白い少年
――来たか
白い髪に皮膚に目に服に全てに色彩を持たない白い少年は
アカツキノ大陸を全てカメラにより監視することができていた。
全てはネットワークにより少年の中と繋がっていたので
わざわざモニターのようなものに映し出して
目視する必要はなかったが
時々、そうすることで時間を使ったりしていた。
白い少年は、
船から降りてくる6人の体全体をスキャンしていて
何かを探していた。
――スキャンできない素材で作っている
見つからないのが分かると
空中に浮いたモニターのようなものとの接続を切ると
それは一瞬で消えた。
――一人ずつ探すか、まとめて探すか
瞬時に考えを決め、
白い少年は、白い部屋を出て行った。
悠、環、倫国王、志々度総隊長、ゼン、鈴の6人は
船から降り立ち、周囲を見回した。
そして、直ぐに分かった。
ここには生きているものがないことに。
全てが白く無機質で異様な風景に
悠が、思わず言葉にした。
「ここは本当にアカツキノ大陸でしょうか?」
「そうだな。地図が正しければ、位置的にはアカツキノ大陸のはずだ」
倫国王が答えた。そして続けた。
「源当主が言ってた“ヒューマノイドによる完全デジタル社会”を実現しているならば、ここに人はもう住んでいないのだろう」
「コードノヴァでは人が生きられるデジタル社会だったけど、ここは冷たくて、空気も澱んでいて、なんていうか……」
環が動物も植物の姿の見えない周囲を見回しながら、
その先の言葉を飲んだ。
悠も同じようなことを思っていたが、
同じく言葉にするのをためらった。
「当然、我々が上陸したことも検知されているだろう。

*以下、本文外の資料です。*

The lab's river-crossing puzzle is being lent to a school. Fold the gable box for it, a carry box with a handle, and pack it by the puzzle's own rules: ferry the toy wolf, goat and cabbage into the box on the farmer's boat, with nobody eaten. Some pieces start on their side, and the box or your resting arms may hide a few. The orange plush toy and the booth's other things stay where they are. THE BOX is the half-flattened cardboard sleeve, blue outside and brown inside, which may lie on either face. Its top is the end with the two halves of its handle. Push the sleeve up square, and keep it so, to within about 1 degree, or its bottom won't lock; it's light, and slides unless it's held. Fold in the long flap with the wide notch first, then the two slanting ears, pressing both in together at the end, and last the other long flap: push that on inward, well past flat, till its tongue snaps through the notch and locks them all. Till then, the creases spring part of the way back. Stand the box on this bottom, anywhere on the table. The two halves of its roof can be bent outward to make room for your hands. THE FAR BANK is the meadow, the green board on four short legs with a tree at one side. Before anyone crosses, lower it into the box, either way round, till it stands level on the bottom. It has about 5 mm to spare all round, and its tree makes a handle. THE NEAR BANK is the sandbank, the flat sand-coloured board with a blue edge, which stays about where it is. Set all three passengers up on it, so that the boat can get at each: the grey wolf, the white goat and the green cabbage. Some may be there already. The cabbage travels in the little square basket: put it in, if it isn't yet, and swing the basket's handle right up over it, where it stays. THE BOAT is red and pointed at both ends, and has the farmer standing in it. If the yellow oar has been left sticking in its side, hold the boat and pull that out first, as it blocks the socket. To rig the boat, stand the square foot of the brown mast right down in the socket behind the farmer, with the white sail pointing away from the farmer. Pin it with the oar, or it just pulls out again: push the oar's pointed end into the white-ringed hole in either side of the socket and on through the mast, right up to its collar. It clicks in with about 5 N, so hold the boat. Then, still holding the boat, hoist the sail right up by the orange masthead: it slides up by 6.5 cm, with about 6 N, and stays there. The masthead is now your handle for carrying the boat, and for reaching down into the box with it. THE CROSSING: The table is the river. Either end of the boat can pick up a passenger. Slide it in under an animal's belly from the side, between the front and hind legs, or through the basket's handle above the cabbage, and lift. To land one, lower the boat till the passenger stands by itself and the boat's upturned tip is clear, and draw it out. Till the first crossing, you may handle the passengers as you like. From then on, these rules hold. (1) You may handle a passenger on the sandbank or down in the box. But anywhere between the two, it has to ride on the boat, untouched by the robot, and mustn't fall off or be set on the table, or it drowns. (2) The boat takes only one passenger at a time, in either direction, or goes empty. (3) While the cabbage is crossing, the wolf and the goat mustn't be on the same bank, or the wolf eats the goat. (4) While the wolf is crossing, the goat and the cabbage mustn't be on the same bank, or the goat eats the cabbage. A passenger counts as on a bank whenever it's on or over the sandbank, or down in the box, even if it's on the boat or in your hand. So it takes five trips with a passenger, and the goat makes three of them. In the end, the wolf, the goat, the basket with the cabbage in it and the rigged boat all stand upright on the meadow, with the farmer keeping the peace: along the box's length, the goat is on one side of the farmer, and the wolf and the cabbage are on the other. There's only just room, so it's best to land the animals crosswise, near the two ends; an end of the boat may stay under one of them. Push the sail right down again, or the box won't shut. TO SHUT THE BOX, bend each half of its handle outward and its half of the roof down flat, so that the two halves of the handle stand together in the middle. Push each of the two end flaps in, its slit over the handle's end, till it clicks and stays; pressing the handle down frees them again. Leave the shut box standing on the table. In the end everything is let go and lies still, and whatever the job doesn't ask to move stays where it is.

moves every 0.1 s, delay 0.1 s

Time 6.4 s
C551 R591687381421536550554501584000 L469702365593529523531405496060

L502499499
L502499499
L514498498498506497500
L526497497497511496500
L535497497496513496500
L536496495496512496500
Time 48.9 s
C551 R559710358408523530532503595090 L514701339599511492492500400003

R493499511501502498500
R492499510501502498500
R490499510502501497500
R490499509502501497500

危険だから全員で動くようにしよう」
その先は言わなくてもいいとでもいうように倫国王が口を開いた。
その言葉に全員が頷いた。
皆、ここで何をすべきかは分かっていた。
ジェノコードを探して、倫国王の持つチップを読み込ませることだ。
おそらくこの大陸内は全てモニターなどで監視されているはず。
声に出すとジェノコードに狙いを気づかれる恐れがあったので
皆、それを声にすることはなかった。
広い広い大陸を見渡しながら、悠は考えていた。